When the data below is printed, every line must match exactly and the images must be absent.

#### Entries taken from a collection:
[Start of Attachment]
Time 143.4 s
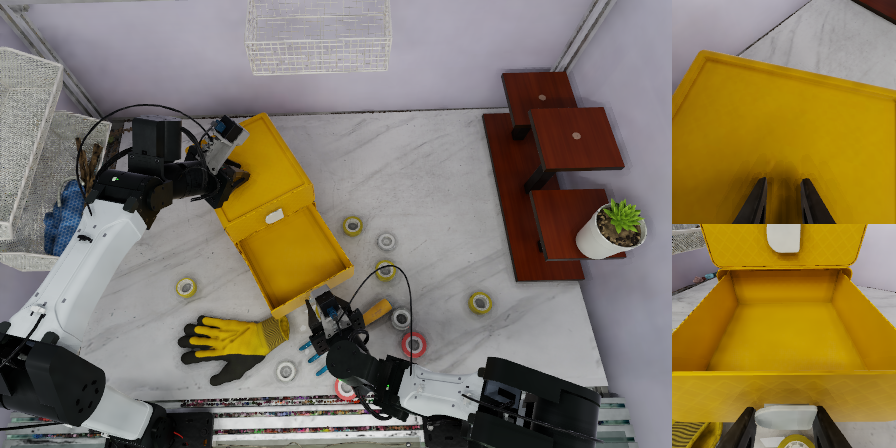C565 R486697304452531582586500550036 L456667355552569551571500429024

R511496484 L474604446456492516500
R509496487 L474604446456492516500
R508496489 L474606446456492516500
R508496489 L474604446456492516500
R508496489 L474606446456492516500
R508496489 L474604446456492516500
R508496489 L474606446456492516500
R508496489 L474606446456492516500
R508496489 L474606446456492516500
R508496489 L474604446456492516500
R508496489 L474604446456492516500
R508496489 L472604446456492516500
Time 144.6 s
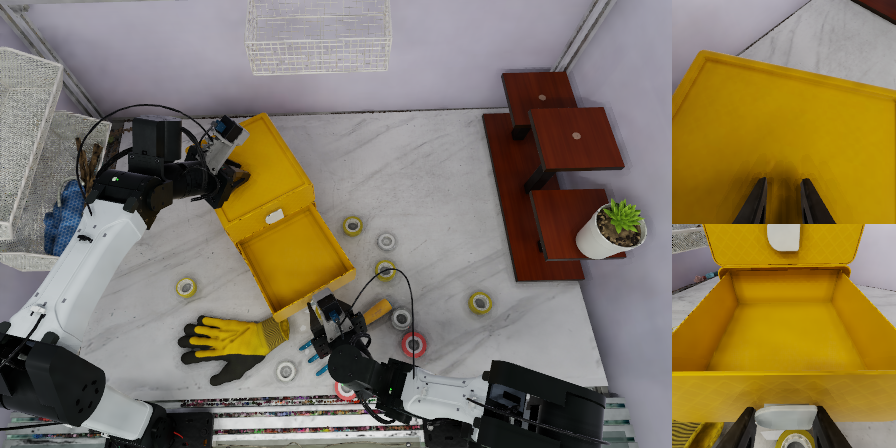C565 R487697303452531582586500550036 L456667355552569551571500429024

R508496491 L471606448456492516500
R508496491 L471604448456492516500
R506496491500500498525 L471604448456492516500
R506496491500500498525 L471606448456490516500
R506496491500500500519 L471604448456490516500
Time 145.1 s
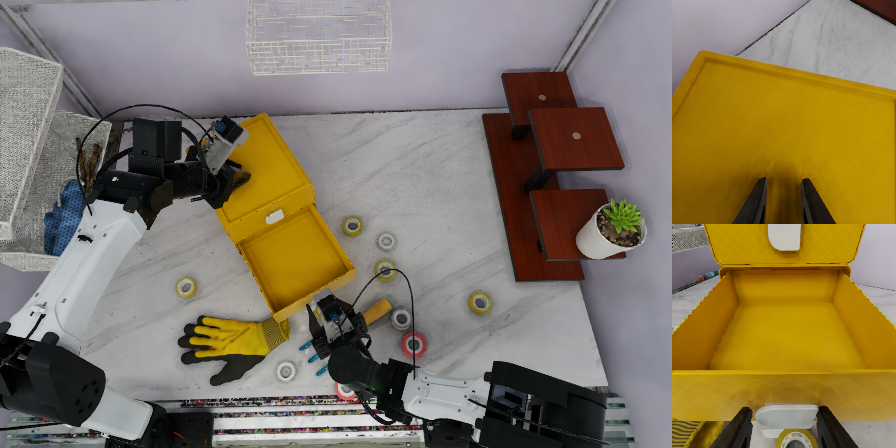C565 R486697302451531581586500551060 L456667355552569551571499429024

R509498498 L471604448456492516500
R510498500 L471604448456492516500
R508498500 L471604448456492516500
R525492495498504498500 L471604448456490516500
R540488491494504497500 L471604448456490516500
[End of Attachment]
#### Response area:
Time 143.4 s
C565 R486697304452531582586500550036 L456667355552569551571500429024

R511496484 L474604446456492516500
R509496487 L474604446456492516500
R508496489 L474606446456492516500
R508496489 L474604446456492516500
R508496489 L474606446456492516500
R508496489 L474604446456492516500
R508496489 L474606446456492516500
R508496489 L474606446456492516500
R508496489 L474606446456492516500
R508496489 L474604446456492516500
R508496489 L474604446456492516500
R508496489 L472604446456492516500
Time 144.6 s
C565 R487697303452531582586500550036 L456667355552569551571500429024

R508496491 L471606448456492516500
R508496491 L471604448456492516500
R506496491500500498525 L471604448456492516500
R506496491500500498525 L471606448456490516500
R506496491500500500519 L471604448456490516500
Time 145.1 s
C565 R486697302451531581586500551060 L456667355552569551571499429024

R509498498 L471604448456492516500
R510498500 L471604448456492516500
R508498500 L471604448456492516500
R525492495498504498500 L471604448456490516500
R540488491494504497500 L471604448456490516500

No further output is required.